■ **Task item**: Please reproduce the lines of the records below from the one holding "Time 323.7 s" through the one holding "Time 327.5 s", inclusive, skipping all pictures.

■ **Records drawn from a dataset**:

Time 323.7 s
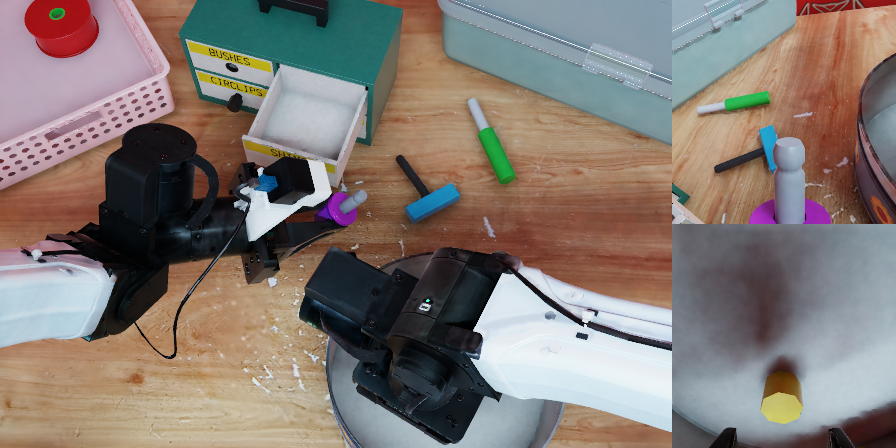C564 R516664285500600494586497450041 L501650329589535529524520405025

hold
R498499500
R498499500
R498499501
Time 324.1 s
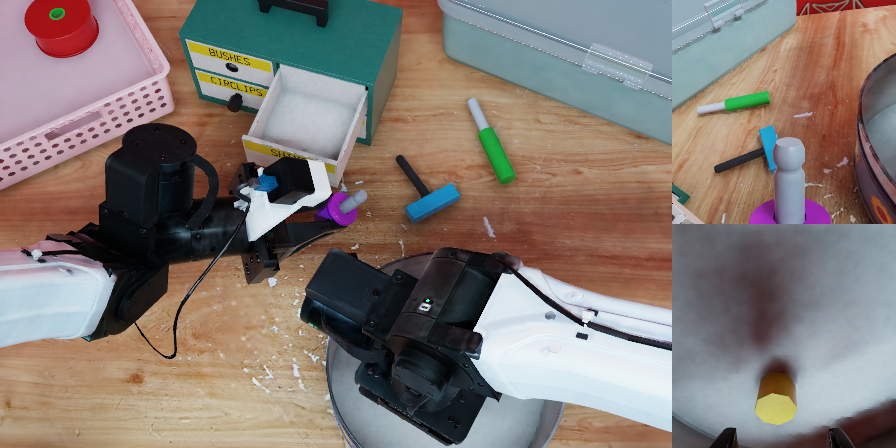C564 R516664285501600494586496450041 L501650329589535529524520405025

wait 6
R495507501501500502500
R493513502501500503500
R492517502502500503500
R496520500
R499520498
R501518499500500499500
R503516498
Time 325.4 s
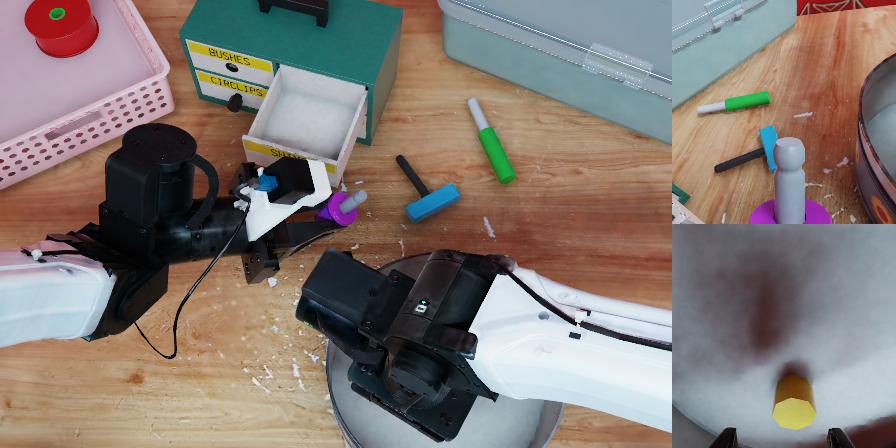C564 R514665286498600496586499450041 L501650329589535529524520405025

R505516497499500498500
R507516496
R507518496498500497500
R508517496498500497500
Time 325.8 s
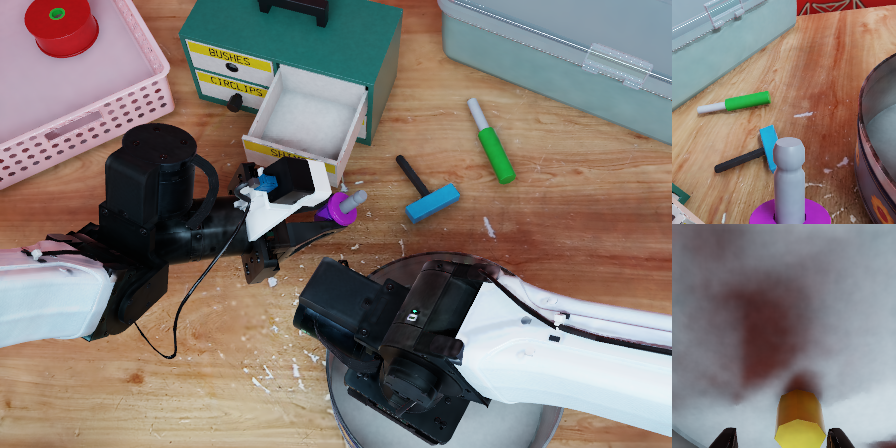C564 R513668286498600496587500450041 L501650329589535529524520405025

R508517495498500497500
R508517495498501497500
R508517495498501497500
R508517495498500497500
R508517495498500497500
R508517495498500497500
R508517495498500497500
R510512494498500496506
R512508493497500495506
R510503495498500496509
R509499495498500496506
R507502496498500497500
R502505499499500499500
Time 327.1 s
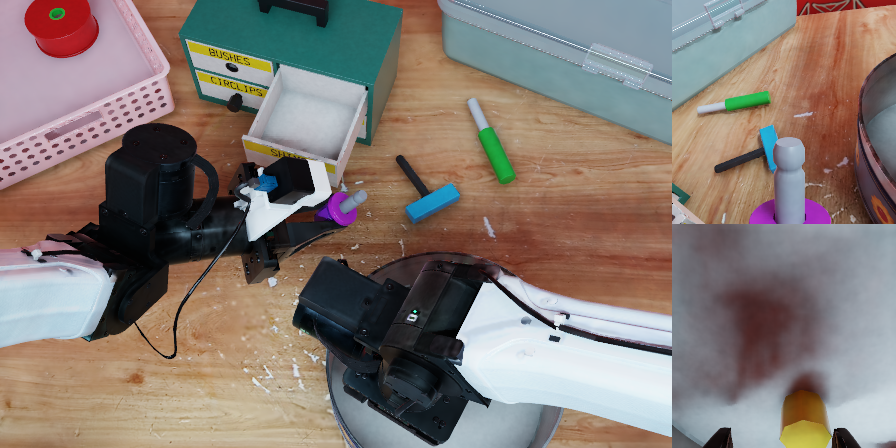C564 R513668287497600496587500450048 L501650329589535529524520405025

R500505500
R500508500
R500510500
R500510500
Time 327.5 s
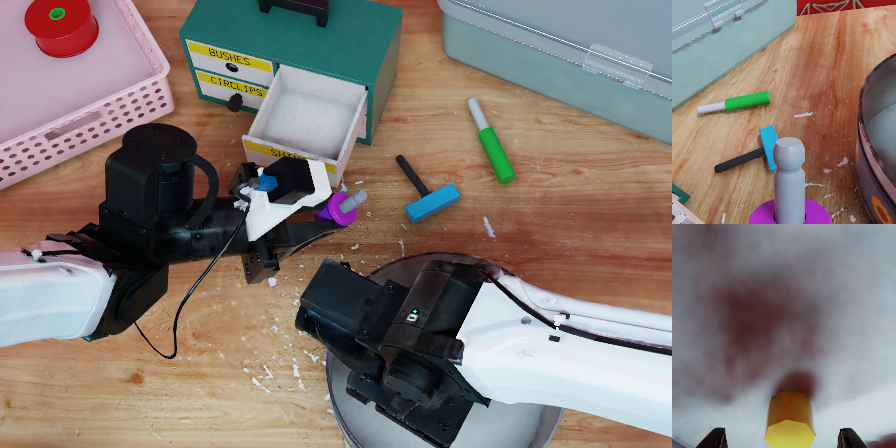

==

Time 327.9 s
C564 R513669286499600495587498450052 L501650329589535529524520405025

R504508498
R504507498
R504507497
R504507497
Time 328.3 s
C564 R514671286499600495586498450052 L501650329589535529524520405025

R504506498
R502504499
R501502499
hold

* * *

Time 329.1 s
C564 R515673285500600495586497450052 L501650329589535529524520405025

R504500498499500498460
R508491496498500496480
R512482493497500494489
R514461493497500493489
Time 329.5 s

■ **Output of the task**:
Time 323.7 s
C564 R516664285500600494586497450041 L501650329589535529524520405025

hold
R498499500
R498499500
R498499501
Time 324.1 s
C564 R516664285501600494586496450041 L501650329589535529524520405025

wait 6
R495507501501500502500
R493513502501500503500
R492517502502500503500
R496520500
R499520498
R501518499500500499500
R503516498
Time 325.4 s
C564 R514665286498600496586499450041 L501650329589535529524520405025

R505516497499500498500
R507516496
R507518496498500497500
R508517496498500497500
Time 325.8 s
C564 R513668286498600496587500450041 L501650329589535529524520405025

R508517495498500497500
R508517495498501497500
R508517495498501497500
R508517495498500497500
R508517495498500497500
R508517495498500497500
R508517495498500497500
R510512494498500496506
R512508493497500495506
R510503495498500496509
R509499495498500496506
R507502496498500497500
R502505499499500499500
Time 327.1 s
C564 R513668287497600496587500450048 L501650329589535529524520405025

R500505500
R500508500
R500510500
R500510500
Time 327.5 s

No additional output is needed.